From the May 01, 2011 issue of Futures Magazine • Subscribe!

Managing trade execution in the HFT world

And it shows in his business, as 50% comes from futures compared to just 15% three years earlier, when most HFTs concentrated on equities and options.

"If you are showing a bid or an offer of size, the high-frequency strategies are digesting that and skewing the market, and you need to be cognizant of it. There are a lot of strategies that are looking for that information and moving the markets," DePetris adds.

Not everyone sees HFTs as a threat, though. "High-frequency traders benefit us," Geismar says. "We find ourselves, more often than not, on the other side of those trades, so we like to see more high-frequency traders. A lot of them are playing both sides of the market; they’re providing more liquidity to the marketplace."

Geismar says that because QIM’s pattern recognition approach is so unique, he doesn’t think their entries can be detected, but they still need to be careful because of their size. "For us, years ago we realized that we can’t execute as quickly as we would like. If we were managing $20 million instead of $5 billion, our execution style would be much different. There is inherent slippage with every additional dollar that you manage and with us at $5 billion now our most important goal with execution is to execute as quietly as possible. So we have to spread our trades out throughout the majority of the day."

Of course traders always have tried to mask their size, but the proliferation of HFTs has forced managers to vary their entries more often.

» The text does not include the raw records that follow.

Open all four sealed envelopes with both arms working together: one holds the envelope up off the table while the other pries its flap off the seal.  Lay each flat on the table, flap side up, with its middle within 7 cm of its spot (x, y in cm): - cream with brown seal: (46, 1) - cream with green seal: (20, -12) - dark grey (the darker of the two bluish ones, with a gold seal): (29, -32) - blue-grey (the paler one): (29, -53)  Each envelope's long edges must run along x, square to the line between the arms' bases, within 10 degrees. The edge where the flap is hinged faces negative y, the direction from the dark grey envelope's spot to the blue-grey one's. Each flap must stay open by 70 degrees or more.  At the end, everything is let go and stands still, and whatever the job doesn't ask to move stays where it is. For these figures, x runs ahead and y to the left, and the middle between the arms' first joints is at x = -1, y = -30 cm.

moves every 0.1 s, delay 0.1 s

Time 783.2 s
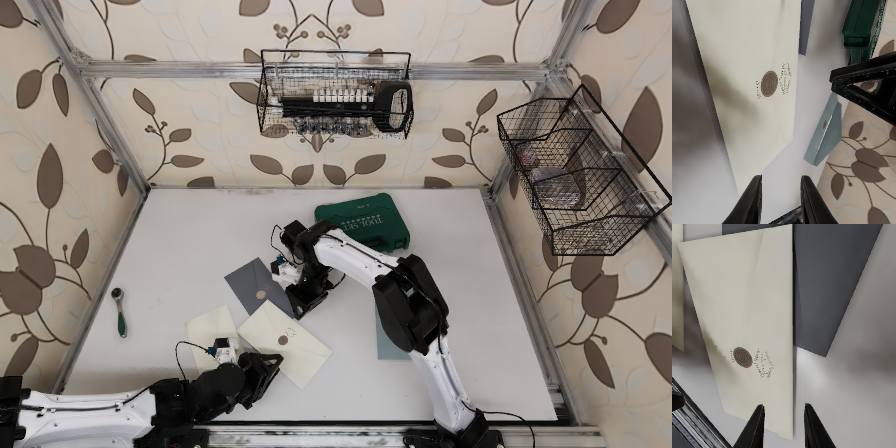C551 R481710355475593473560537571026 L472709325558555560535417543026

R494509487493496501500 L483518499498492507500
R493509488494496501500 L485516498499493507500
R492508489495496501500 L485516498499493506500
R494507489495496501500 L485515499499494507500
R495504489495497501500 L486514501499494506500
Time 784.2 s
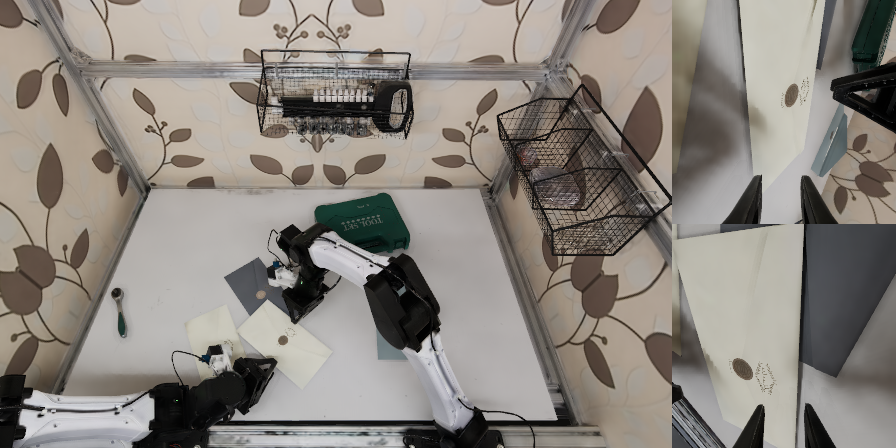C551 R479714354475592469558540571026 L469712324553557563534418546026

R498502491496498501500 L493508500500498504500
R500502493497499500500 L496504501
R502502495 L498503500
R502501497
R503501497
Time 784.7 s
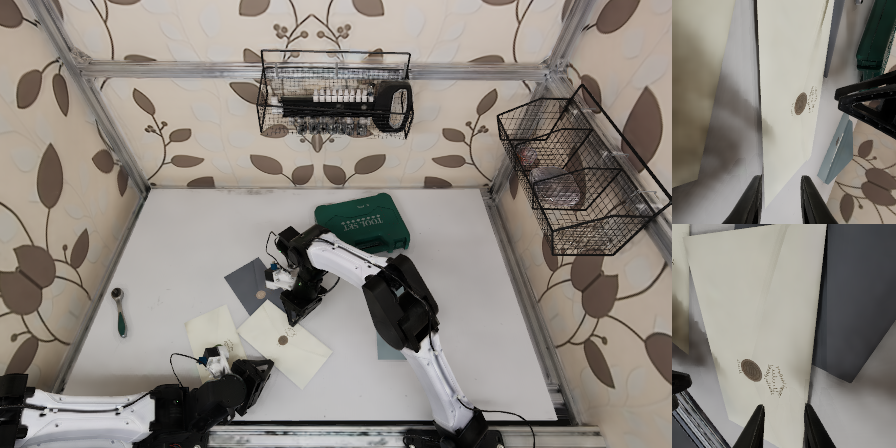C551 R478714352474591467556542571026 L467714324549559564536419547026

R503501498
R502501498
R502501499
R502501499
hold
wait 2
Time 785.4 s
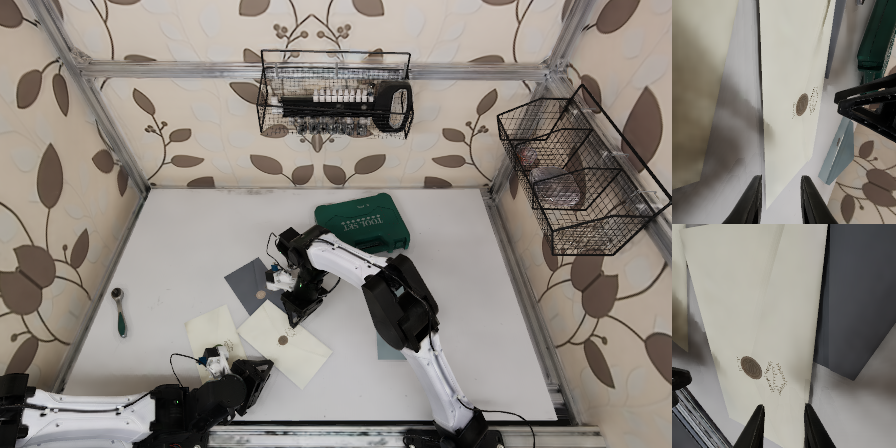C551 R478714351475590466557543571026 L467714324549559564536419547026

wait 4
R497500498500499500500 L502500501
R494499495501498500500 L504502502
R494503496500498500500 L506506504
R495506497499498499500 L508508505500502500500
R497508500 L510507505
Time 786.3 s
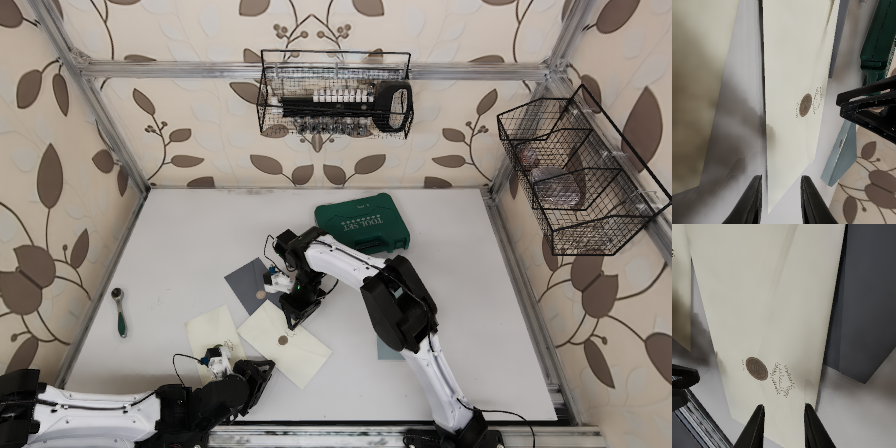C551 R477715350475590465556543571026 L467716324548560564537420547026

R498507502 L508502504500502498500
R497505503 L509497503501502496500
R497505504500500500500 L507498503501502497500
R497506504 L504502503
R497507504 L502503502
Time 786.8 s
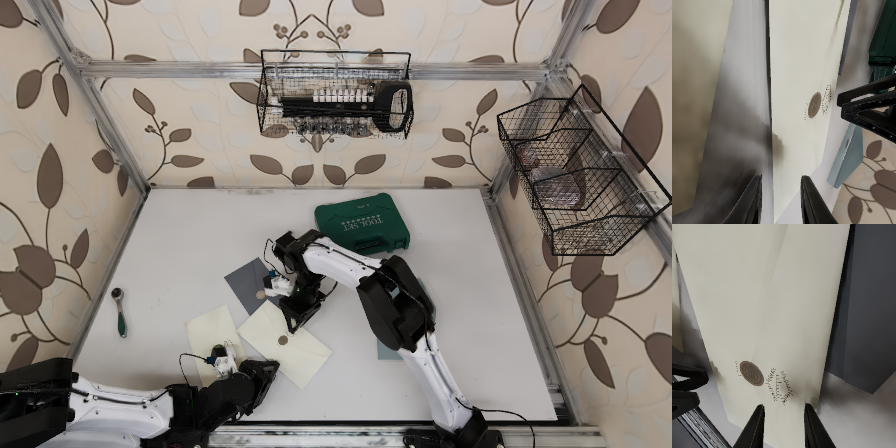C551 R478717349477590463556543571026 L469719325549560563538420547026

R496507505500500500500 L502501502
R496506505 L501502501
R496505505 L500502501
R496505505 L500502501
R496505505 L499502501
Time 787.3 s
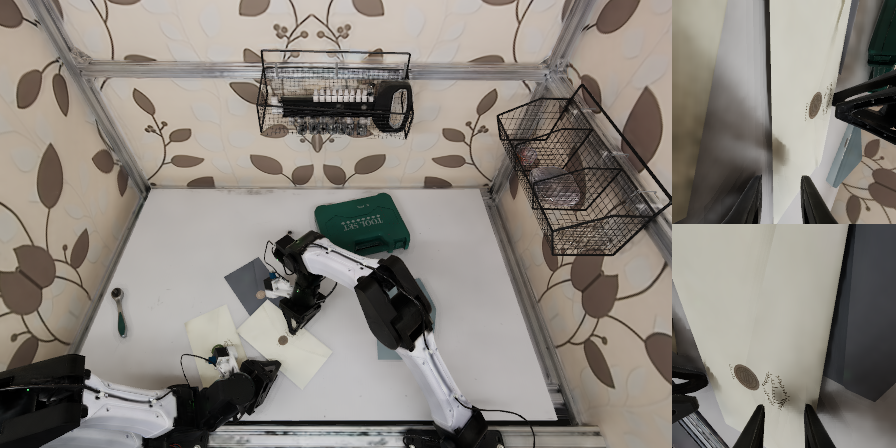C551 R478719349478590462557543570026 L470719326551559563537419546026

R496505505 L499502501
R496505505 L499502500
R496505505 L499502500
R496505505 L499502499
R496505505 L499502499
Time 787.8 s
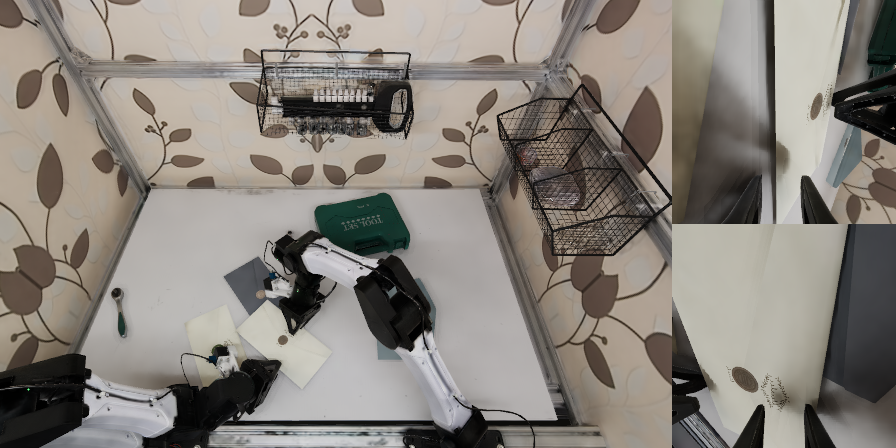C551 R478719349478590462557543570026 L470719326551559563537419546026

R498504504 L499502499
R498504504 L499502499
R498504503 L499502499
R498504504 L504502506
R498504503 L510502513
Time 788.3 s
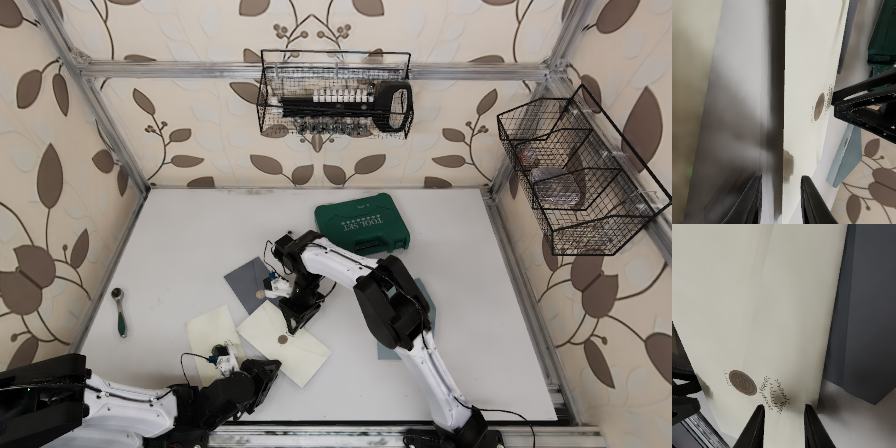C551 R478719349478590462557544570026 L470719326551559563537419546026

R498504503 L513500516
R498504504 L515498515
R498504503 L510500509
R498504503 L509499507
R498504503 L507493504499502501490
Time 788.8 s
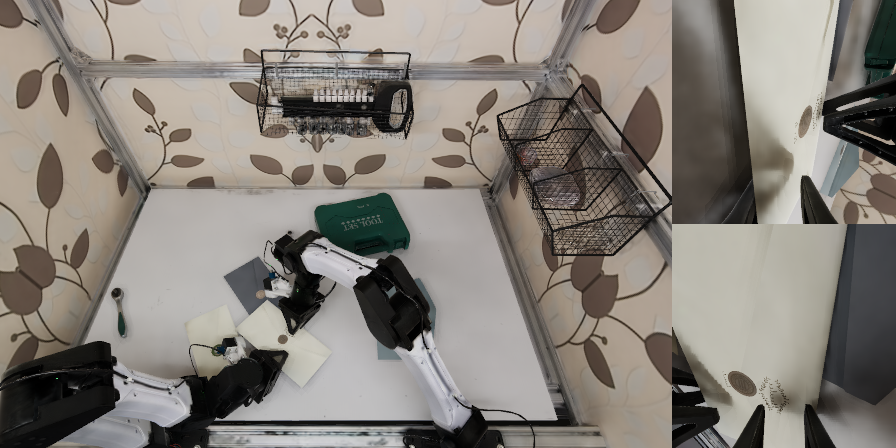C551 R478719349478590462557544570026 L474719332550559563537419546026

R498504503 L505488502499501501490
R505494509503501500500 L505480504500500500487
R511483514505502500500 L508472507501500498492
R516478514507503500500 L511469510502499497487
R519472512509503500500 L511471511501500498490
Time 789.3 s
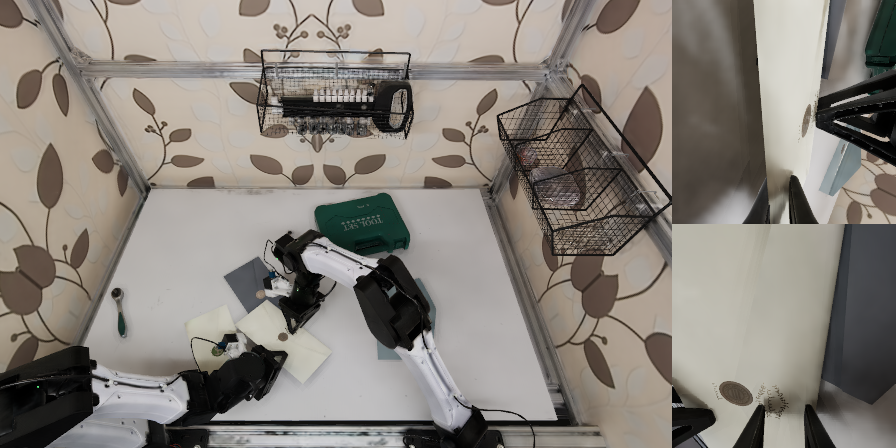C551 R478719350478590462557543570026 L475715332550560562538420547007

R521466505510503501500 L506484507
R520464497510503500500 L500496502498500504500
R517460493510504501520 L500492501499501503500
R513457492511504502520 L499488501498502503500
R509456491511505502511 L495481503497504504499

Paskewitz does not change his entry strategies all the time, but does look at factors besides size. "It is not like HFT where your half life is a few months. Some of the strategies haven’t been changed in years, but they get changed when and if they need it," he adds.

QIM has been successful in limiting their slippage despite their dramatic increase in money under management. "It is an ongoing battle, but we think over the years we have done a pretty good job of minimizing the amount of money we lose to slippage," Geismar says, while adding, "There is no real way to measure slippage because there is no way to know what the market would have done if you were not participating."

Paskewitz agrees that defining slippage is not a perfect science. "I look at the price right before we start trading and compare that to our average fill price and that is my definition of our slippage."

He adds that it is more of an issue, the shorter your time horizon. "You have to be more diligent the shorter-term you are trading, and in the spectrum we are shorter-term. I would say we have modest pressure compared to a high-frequency trader," he adds.

The more things change

Geismar is not the only one who does not view HFTs as a new and evil influence. Robert Moss, chairman and president of Ram Management Group, says, "The execution has become easier now because the markets are more transparent. The volume has to be placed on
the platforms."

While Moss acknowledges that pockets of illiquidity develop, he attributes it to traders not using limits and adds it isn’t anything new. "The markets can go into a vacuum. But that is not anything that wouldn’t happen on the trading floor either," he says.

Moss has the benefit of years of experience executing large sized orders on the trading floor. To him, HFTs are not some evil monolith attempting to ruin his day and make a living reverse engineering his program; they are simply traders doing electronically what traders always have tried to do, and that is to get an edge.